A former Saskatoon radio host is reaching out to anyone who can help to shed new light on a 32-year-old cold case.
Dave Scharf, better known as Rambling Dave, is writing a book about the life and death of Shawn Reineke.
The 18-year-old from Hodgeville, Sask. was found at the bottom of a garbage chute in the Seager Wheeler Hall, a University of Saskatchewan residence, in 1984.
Scharf, who now works as a journalist in Ottawa, said Reineke’s story has never left him.
“The story always kind of was there in my mind for many years. Literally every time I ever drove down Cumberland Avenue and looked over at Seager Wheeler Hall, Shawn popped into my head,” he said.
Reineke, who was neither a student nor a tenant, was attending a party on the 14th floor of the building south of the university campus on Sept. 28, 1984, when he passed out on a couch on the 12th floor.
“Would I like to solve the case? Of course I would. Is that my expectation? I think that’s extremely unlikely.”
A group of people found him and, as a prank, decided to hold a mock funeral.

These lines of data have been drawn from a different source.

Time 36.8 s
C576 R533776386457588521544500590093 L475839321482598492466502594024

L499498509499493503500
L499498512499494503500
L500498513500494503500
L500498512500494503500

They covered Reineke in mustard and shaving cream, and tied a fake death certificate to his toe. They then put him in the elevator, expecting him to go to the bottom floor where a security guard would find him.
Instead, a trail of shaving cream and mustard was found leading out the elevator on the ninth floor to the garbage chute. Reineke was found on the bottom floor in a steel bin at the bottom of the chute with critical injuries.
He died the next day after he was removed from life support.
“A group of students held a mock funeral for Shawn and then shortly thereafter, he was dead. That’s a pretty remarkable tale,” Scharf said.
To this day, it’s unknown how exactly Reineke ended up going feet-first down the chute.
A coroner’s inquest found it “highly unlikely that Mr. Shawn Reineke placed himself into the garbage chute.”
Scharf said after years of curiosity, he finally decided to find out what the investigation had uncovered.
First, however, he sought the blessing of Reineke’s parents, Don and Ruby.
“You’re approaching somebody about the death of their child,” Scharf said. “And even though it’s 32 years ago, my anticipation was that they’re not over it.”
What he found was a family who still missed their son, but held no sense of anger or vindictiveness and pointed no fingers of blame.
Scharf said he left “feeling a real warmth” for them and understanding that as much as closure would be fulfilling for everyone, the family was also happy to go on with life.
“Would I like to solve the case? Of course I would. Is that my expectation? I think that’s extremely unlikely,” he said, adding the point isn’t to get someone charged, but rather complete the story.
He poured over the 900-page coroner’s inquest and began seeking out those who testified.
He said he hasn’t uncovered many new details about the case, but he has found many media reports from the time contained inaccurate or spotty information.
Because he has been unable to reach some of the 20 people who testified, he set up a website hoping they will reach out to him.
He also wants to talk to anyone who personally knew Reineke, to turn him from a victim or party boy into the living, breathing young adult who “played hockey, went to high school, drank beer and had a girlfriend.”
With the family’s permission, he also wants his book to explore how society abandons children and young adults to booze rather than talking to them and developing good habits.
Finally, he hopes the book can be used by police everywhere to learn how to handle cases where there’s no more investigating to do and a mountain of evidence, but not enough to charge anyone.
“I just want to talk to people,” Scharf said.
“I don’t have any axe to grind. I don’t have anything other than a desire to have a conversation.”